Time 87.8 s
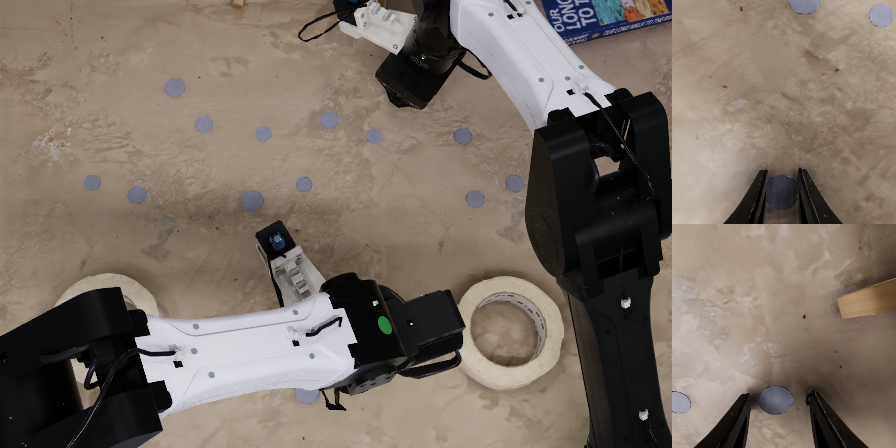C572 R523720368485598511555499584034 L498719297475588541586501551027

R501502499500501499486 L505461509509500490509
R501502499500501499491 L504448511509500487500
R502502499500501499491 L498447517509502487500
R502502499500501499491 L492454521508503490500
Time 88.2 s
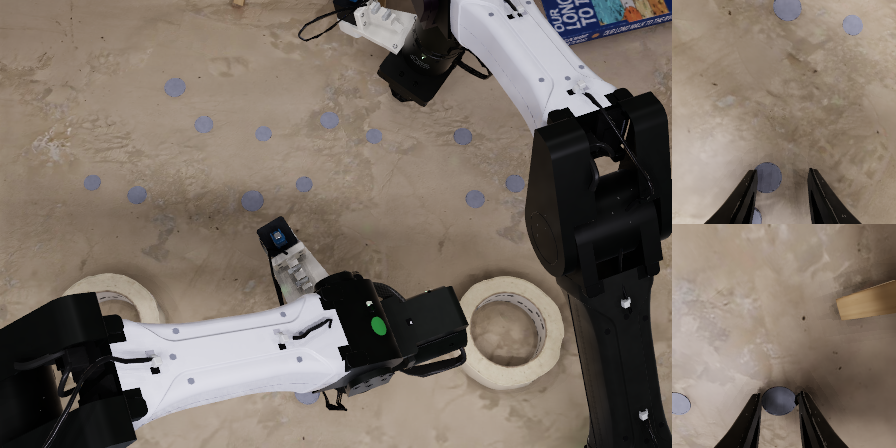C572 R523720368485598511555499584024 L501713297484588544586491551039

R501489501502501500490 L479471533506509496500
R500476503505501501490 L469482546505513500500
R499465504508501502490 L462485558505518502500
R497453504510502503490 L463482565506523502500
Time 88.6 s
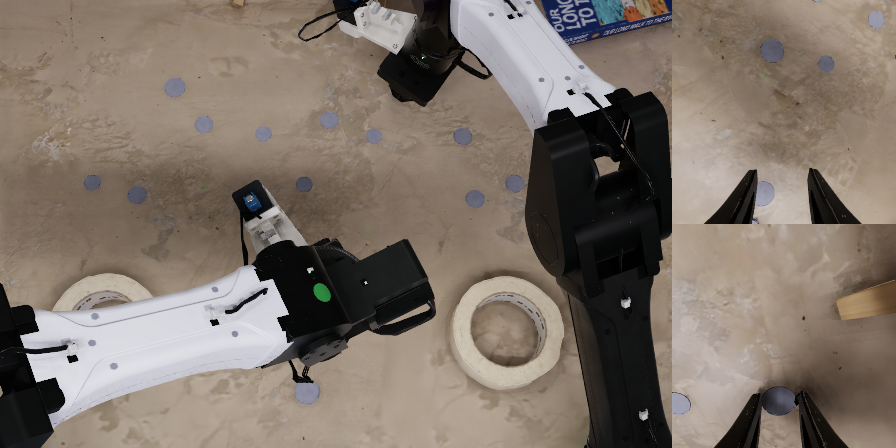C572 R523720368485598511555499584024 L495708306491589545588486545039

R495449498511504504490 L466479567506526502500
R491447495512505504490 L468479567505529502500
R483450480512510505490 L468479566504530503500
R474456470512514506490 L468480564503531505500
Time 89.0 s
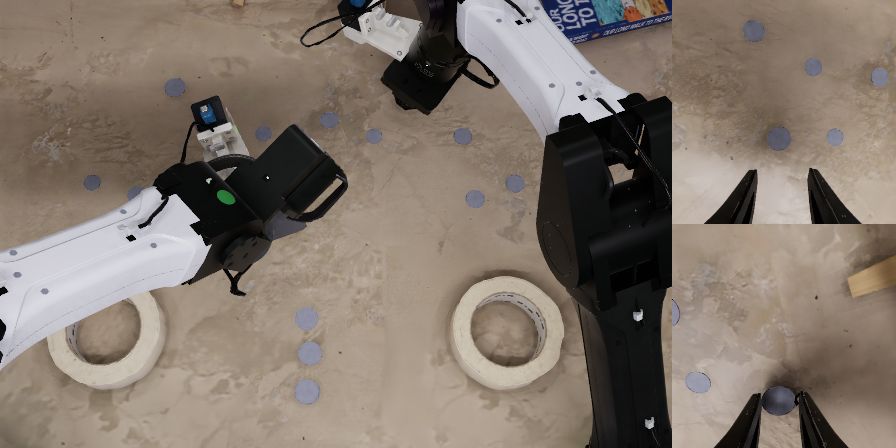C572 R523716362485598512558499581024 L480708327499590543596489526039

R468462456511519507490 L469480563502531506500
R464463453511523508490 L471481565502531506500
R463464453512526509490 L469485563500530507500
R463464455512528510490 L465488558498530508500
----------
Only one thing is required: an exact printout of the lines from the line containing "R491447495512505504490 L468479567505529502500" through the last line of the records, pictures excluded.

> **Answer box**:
R491447495512505504490 L468479567505529502500
R483450480512510505490 L468479566504530503500
R474456470512514506490 L468480564503531505500
Time 89.0 s
C572 R523716362485598512558499581024 L480708327499590543596489526039

R468462456511519507490 L469480563502531506500
R464463453511523508490 L471481565502531506500
R463464453512526509490 L469485563500530507500
R463464455512528510490 L465488558498530508500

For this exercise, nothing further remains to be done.